NEW YORK: Almost one quarter of the American adult population is turning to original digital video programming at least once a month, and new research shows this is attracting the difficult-to-reach 18-34 year-old audience of cord-cutters.

For the 2015 Original Digital Video Study,published by the Interactive Advertising Bureau (IAB), a trade body, a total of 1,900 people were screened for viewing of online video and full interviews then completed with 856 who viewed online video at least once a month.

Overall there has been a 13% increase in the number of American adults watching original digital video programming, a total of some 59m, with 18-34 year-old audience of cord-cutters/cord-nevers accounting for 29% and growing.
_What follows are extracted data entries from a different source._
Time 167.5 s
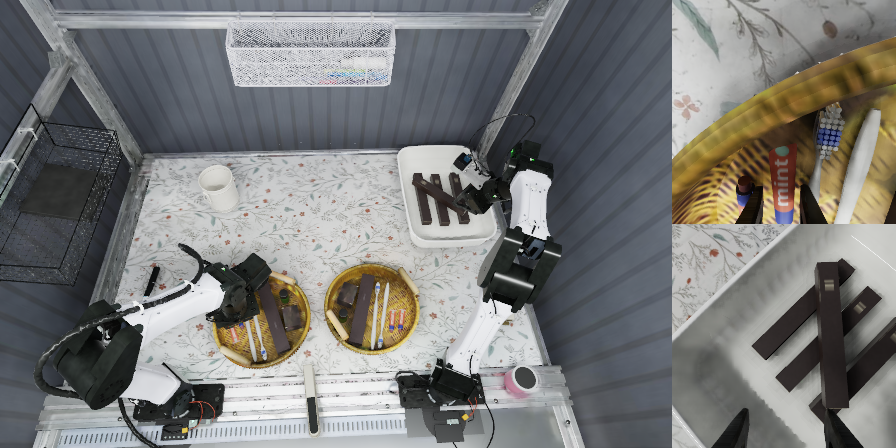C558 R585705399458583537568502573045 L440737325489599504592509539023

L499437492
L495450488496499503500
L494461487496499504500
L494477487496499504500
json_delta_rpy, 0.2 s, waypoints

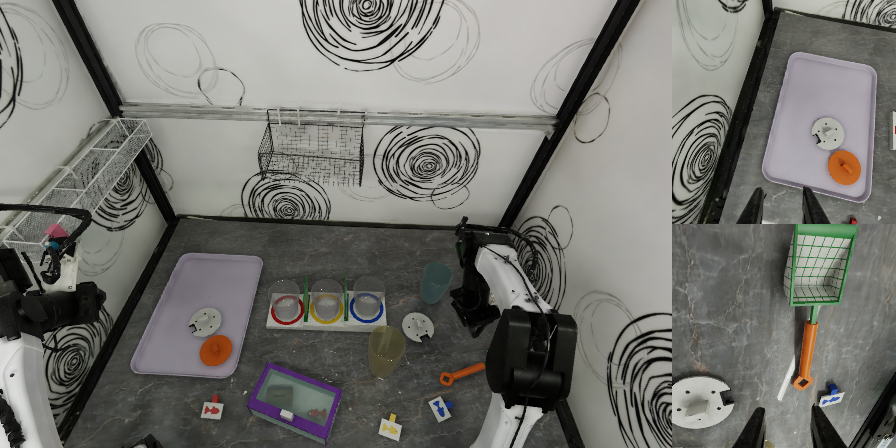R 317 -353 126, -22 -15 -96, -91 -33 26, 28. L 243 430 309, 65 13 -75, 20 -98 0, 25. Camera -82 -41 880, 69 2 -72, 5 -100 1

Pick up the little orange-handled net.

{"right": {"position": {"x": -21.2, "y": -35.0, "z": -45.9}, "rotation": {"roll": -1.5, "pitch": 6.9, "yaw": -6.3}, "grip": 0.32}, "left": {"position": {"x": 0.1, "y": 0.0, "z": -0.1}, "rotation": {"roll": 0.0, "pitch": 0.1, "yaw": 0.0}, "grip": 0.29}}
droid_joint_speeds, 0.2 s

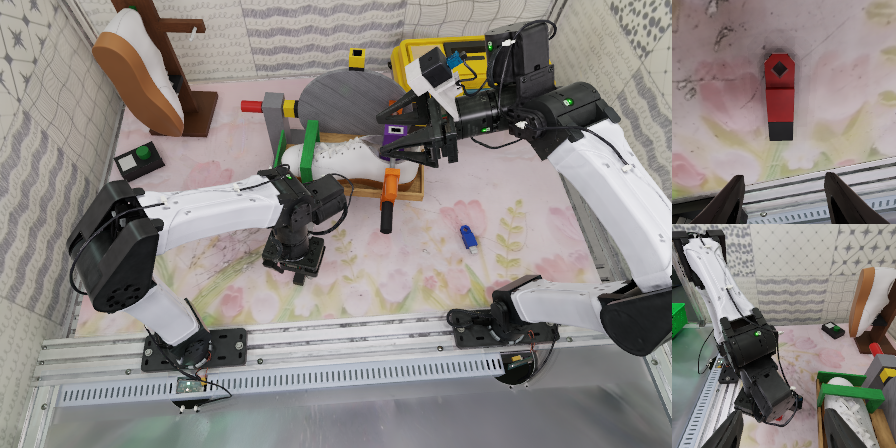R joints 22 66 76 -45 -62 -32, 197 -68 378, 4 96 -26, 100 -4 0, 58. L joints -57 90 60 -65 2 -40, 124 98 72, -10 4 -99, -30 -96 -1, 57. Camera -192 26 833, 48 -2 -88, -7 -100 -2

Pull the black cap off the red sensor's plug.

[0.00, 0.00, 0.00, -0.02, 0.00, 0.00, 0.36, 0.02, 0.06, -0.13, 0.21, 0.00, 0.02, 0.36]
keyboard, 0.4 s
The report showed that young cord-cutters/cord-nevers were about twice as likely as other adults to view original digital video.

Further, 53% of cord-cutters and 63% of cord-nevers saw this type of programming as very/somewhat important in their decision not to have pay-TV. 

And, encouragingly for advertisers, a significant proportion (43%) of these viewers were also more likely to regard ads shown during this type of programming to be "more interesting" or "fun".

The study also highlighted the speed of the shift in viewing habits. While the proportion of respondents viewing original digital video on computer has remained steady over the past two years at 72%, it has more than doubled for connected TVs (56%), smartphones (56%) and tablets (48%).

Two-thirds (65%) of those streaming original digital video to connected TVs stated that they typically watched during primetime (8-11pm) and half (53%) said they did so more than a year ago, largely because there was more – and more interesting – content.

Word of mouth was still the most important way people discover original digital video content, cited by 53% of respondents. But the role of social media is growing rapidly: almost twice as many found new programming here compared with two years ago (42% vs. 24% in 2013).

Anna Bager, svp/Mobile and Video, IAB, said original digital video was "at the heart of a sea change across the media landscape.

"Viewers' preferences and behaviours are shifting, and so too will advertising dollars," she added.